Sunday, February 27, 2011

The One and Only Duke of Flatbush

When the Dodgers moved to Los Angeles from Brooklyn in 1958, Duke Snider, the great centerfielder who died Sunday, was in the twilight of his career, leaving his glory days behind in the memory of Ebbets Field and the Boys of Summer.
Snider's performance output in Los Angeles was spotty at best. He had trouble with a knee and he injured his arm trying to throw a ball out of the L.A. Coliseum on a bet. The stunt put him out of the lineup, and also in the doghouse with Walter O'Malley and Buzzie Bavasi.
For four seasons, he struggled to hit home runs over the right-field fence in the cavernous Coliseum. After the 1962 season, in which the Dodgers lost the NL pennant in a three-game playoff series with the San Francisco Giants, Snider was traded to the N.Y. Mets, and finished his career with the Giants.
One of the best things Snider did was to help the new arrivals from Brooklyn be accepted by the Los Angeles press corp.

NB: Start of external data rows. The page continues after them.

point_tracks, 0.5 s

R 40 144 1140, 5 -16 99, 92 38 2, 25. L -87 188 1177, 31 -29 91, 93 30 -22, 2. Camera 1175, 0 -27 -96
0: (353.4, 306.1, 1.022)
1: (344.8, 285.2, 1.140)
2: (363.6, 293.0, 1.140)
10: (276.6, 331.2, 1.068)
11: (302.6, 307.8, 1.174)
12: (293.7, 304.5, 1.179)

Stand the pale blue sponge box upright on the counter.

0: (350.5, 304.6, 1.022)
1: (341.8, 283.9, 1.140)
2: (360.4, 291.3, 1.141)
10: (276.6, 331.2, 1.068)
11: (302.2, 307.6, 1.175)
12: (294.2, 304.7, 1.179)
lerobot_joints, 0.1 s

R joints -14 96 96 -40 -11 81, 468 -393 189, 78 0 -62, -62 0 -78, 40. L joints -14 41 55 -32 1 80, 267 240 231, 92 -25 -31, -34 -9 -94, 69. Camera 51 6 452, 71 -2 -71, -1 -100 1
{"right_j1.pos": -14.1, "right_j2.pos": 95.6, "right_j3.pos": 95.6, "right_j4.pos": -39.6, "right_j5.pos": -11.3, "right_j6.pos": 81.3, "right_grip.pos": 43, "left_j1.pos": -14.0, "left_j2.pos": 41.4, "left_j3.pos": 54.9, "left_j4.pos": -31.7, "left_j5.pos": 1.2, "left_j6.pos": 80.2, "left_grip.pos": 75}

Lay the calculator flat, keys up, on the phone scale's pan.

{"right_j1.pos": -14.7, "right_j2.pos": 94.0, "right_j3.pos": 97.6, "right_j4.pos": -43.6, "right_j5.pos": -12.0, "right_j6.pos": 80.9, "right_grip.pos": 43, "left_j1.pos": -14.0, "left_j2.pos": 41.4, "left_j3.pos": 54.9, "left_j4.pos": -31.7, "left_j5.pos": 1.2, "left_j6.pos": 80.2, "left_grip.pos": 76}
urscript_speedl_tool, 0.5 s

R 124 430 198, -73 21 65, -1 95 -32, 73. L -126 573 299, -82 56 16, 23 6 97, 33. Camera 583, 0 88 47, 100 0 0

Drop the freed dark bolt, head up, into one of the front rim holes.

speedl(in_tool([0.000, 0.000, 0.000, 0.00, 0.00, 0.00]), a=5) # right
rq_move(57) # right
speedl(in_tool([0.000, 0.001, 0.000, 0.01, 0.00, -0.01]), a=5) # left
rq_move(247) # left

According to the late Dan Hafner, who covered the team upon its arrival in L.A., the New York writers told the Dodger players before they left Brooklyn not to trust the sports writers in Los Angeles, that they were an unfriendly, creepy lot.
Snider, who was from Southern California along with other players such as Don Drysdale (Van Nuys High School), didn't believe the New York rhetoric, and made a point of befriending several of the beat writers including, Hafner and the L.A. Times' Frank Finch.